Rating 3.5/5   Word Count 3443   Review this Chapter

Hurt

She was sitting across from me, too far for me to feel her warmth…just too far. I had only left her side for brief periods of time since she moved into our house, and only when absolutely necessary. Having her so close to me – right in front of me – and not touching her, it was excruciating.

I tilted my head to the side try to see her eyes, to understand what had happened. If only I could see her thoughts, I could fix whatever the problem was. I had not even been touching her; I don’t think I could have hurt her. I could never hurt her, or more over would never hurt her on purpose.

That’s why this was hard. It was frivolous – unnecessary – but I wanted to make her happy and I could see it from her point of view, which is why I had agreed to try. But I could never forgive myself if I hurt her, even one cell in her body.

She shot me a glare that said that she needed some time; I could hedge my curiosity for a small time, though I never broke my gaze.

She looked so soft and delicate, so beautiful, how could I be so lucky? This wonderful creature had taken me, and planned on staying with me for an eternity. As much as I didn’t like the means, I still hoped for eternity.

My thoughts went to that day when we shared our plans spend our lives together with our families.

After leaving the clearing that day, I drove us to her house. She said she was just nervous, I couldn’t tell what exactly she was thinking – of course! – But I could tell she might have broken down into tears at any moment. This worried me too, she usually reserved her tears for anger, I tried to convince myself that I had never see her this nervous, she had never had to deliver this type of news.

I held her hand as I drove; hoping she would speak to me, give me some idea of what she was thinking. Finally I had to ask her, “Bella, love, are you all right?”

Shocked at the sudden broken silence her eyes met mine. “Edward…” I didn’t interrupt her long pause. “Edward,” she started again, “I am scared.”

“Of me,” I asked.

“Of course not…”

“Of Charlie?” I couldn’t imagine her being afraid of anything, much less her father.

“No, of hurting Charlie…and not even by disappearing…I am afraid me leaving him so soon will hurt him.”

I looked at her intently, “Bella, I told you we do not have to be married, not now.”

She scowled at that comment. “I am happy about being your wi–, yours,” she finished with a small smile. Not very convincing when she couldn’t say the word, but I let it go.

“It is just him and I have not had a lot of time. I only visited summers up until I moved here and then I met you…then I was yours, never giving Charlie a chance.”

“Bella…what do you want to do?” I had stopped driving now and pulled off the road. “We can give him time, I am in no hurry; we will have eternity, if that is still what you want.”

Resolve was in her voice now, “No, we are doing this now. I want to marry you, be your wife. I will just make the most out of what time I have left with him.” I searched her eyes again.

“Edward, I don’t want to hurt anyone. Not him…not you.” She whispered the last words.

“You won’t hurt me if you can’t be my wife now, I understand.” A small lie. We were in real life now, not like in the meadow, she was having second thoughts on her promise, I understood, but it still hurt somewhere deep down. I was determined not to let her know that.

Tears came to her eyes, dropping in big wet drips down her cheeks. “I hurt everyone…I am so sorry…”
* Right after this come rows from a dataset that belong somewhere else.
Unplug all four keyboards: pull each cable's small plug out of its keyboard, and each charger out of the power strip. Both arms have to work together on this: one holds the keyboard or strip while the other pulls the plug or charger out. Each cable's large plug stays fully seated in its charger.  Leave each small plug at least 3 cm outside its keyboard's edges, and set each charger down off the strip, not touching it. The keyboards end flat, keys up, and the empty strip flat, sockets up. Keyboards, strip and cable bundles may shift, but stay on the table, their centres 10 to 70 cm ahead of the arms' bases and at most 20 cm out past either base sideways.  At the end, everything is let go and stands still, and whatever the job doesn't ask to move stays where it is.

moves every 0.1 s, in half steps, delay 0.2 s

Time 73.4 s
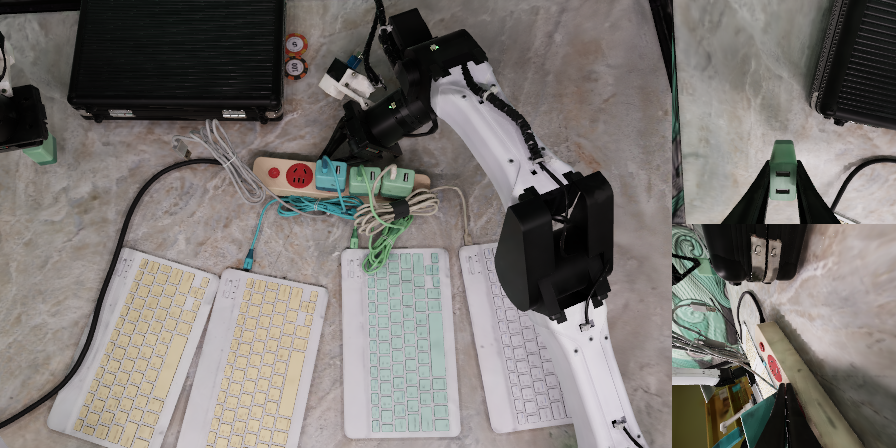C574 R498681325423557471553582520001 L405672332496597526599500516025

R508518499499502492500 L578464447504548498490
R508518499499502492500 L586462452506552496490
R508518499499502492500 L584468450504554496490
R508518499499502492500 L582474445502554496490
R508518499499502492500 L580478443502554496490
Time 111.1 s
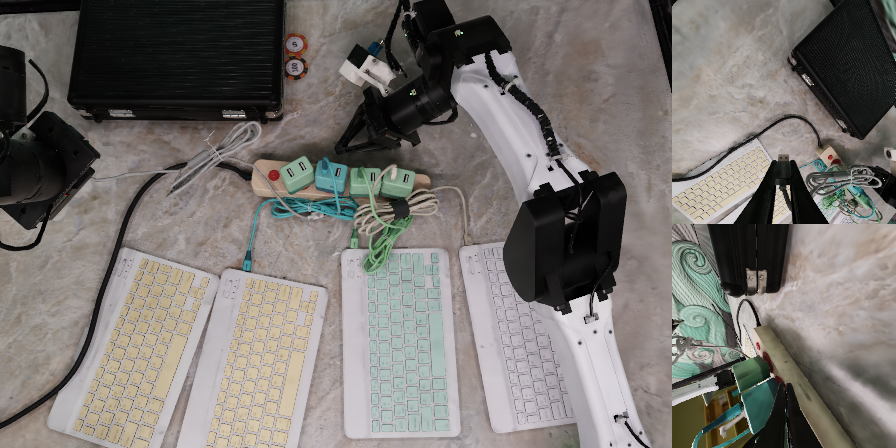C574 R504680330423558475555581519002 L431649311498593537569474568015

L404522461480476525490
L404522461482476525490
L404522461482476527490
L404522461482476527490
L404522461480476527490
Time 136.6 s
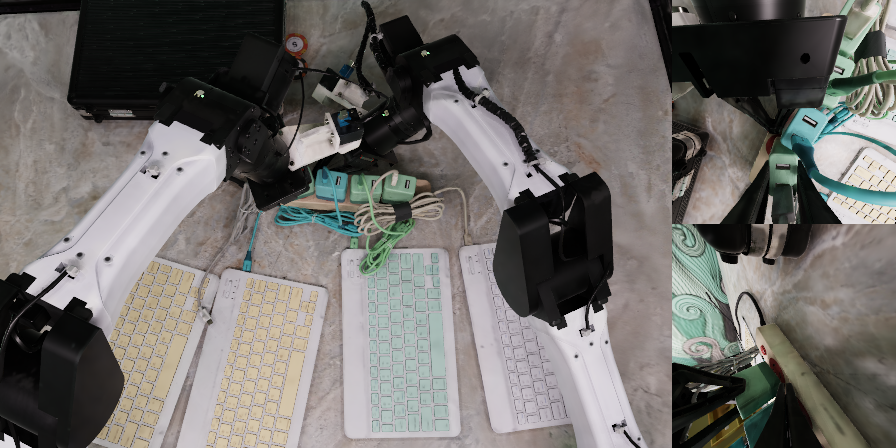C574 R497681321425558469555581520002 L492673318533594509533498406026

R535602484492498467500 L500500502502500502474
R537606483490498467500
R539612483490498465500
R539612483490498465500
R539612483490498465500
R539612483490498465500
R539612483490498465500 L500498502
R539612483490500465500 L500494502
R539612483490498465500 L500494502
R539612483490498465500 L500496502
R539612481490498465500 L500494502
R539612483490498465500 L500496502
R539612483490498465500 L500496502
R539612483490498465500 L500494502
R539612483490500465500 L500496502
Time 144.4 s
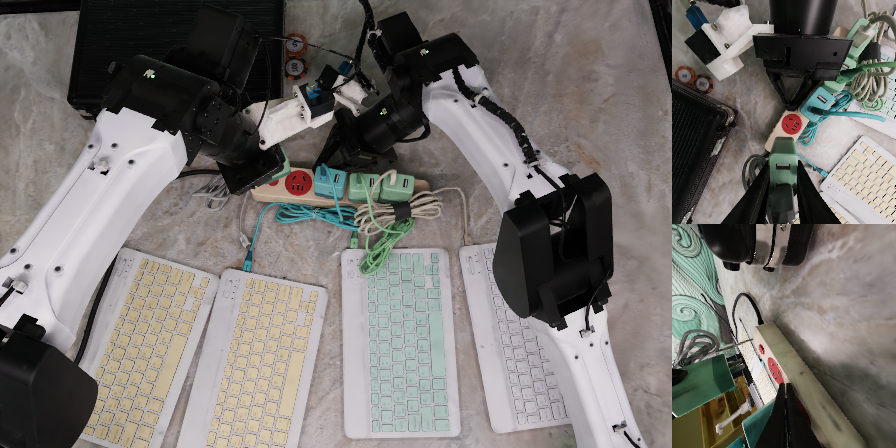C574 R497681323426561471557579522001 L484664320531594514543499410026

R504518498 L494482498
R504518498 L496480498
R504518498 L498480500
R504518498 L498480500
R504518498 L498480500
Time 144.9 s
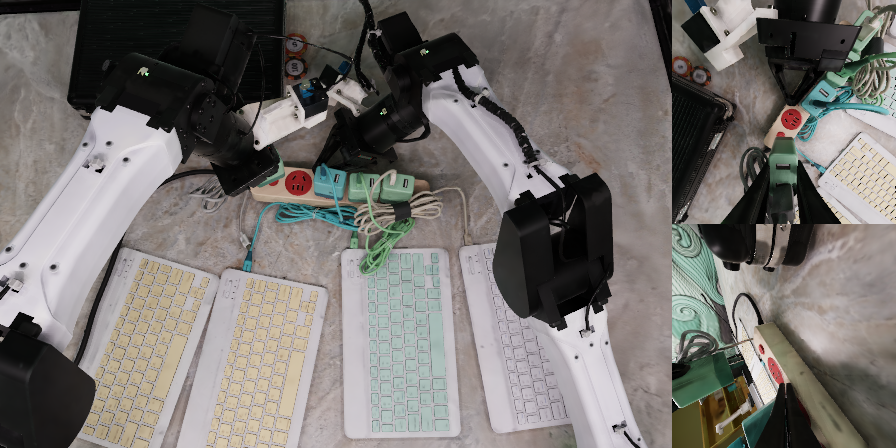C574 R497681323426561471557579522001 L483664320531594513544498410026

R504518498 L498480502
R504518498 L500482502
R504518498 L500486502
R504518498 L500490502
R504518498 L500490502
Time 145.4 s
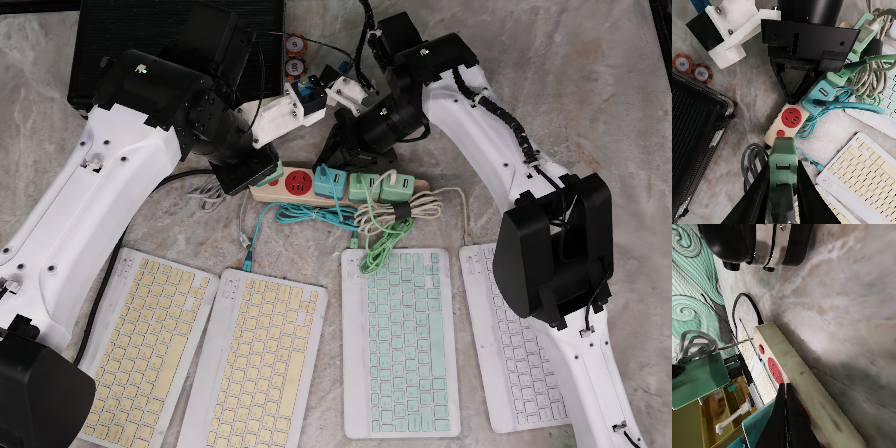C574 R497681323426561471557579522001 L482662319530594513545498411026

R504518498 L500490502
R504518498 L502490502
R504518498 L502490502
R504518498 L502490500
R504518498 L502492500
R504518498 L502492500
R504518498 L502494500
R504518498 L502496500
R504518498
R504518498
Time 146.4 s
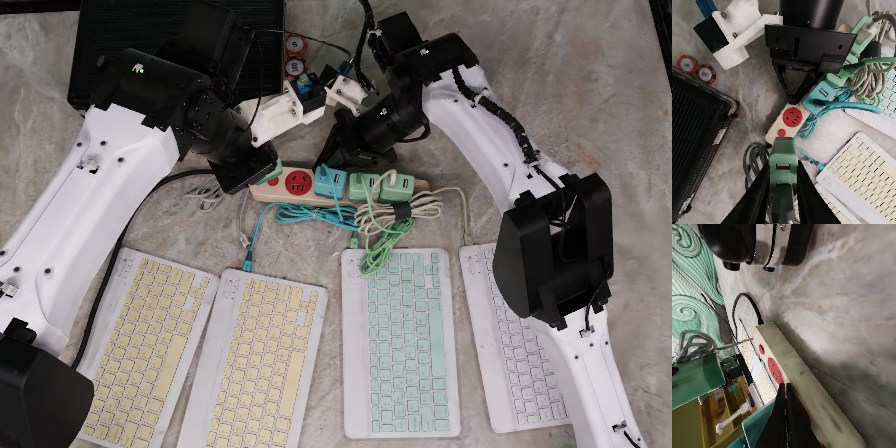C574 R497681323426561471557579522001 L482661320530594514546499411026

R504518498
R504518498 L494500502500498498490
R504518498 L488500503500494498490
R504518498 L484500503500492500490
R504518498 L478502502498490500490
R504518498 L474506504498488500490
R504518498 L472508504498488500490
I immediately pulled her to me. My chest hurt at the site of her tears, my still heart broke to have her hurting so much. “Bella, we just talked about this, you can’t do everything for everyone else, do what you need to do.” I kissed her hard, letting her know I meant it.

Her pulse quickened to a dangerous pace. I pulled away from her, afraid I was making the decision difficult. “Why are we stopped? It’s time to go break my dad’s heart.” She smiled at me through her tears.

I leaned over and kissed her tear soaked cheek, “I am a very selfish monster,” I told her as I pulled the car back into the road. We road in silence the rest of the way to her house, I stole glances at her, watching the changes in her eyes as her resolve strengthened. My pale, fragile beauty was quick to recover I thought.

As we parked in the driveway behind her father’s cruiser she smiled up at me. “Edward, no matter his reaction I need you to tell me how much I am hurting him” I could only nod as I moved around the car to open her door.

We walked into the house; Charlie called from the living room, “Bella?” and, no doubt Edward since I didn’t hear them pull up, he thought with a sneer. I reminded myself that I deserved his hatred, I was the one that hurt them both, and now…

“Yeah Dad, it’s us,” she called back.

Package deal…package deal…he thought. I had noticed this chant in his head before, it had taken me some time to understand it, but now I knew, he was only reminding himself that Bella and I were a package deal, to have her, he had to accept me. He was trying, but what I had done was unforgivable, and now look at what I was about to do to him. I couldn’t convince myself any more than I could convince Bella this would turn out well.

We walked into the living room where Charlie was watching a basketball Finals game, I could tell it wasn’t much of a game because his thoughts we on us, he was curious about our arrival at such an odd time of day. He looked over at Bella’s flushed face noticing her recent weeping. Fighting, he thought with a slight sound of triumph. This was going to be hard.

“Is everything all right Bella?” he asked.

“It’s actually great dad,” she said sounding like she meant it.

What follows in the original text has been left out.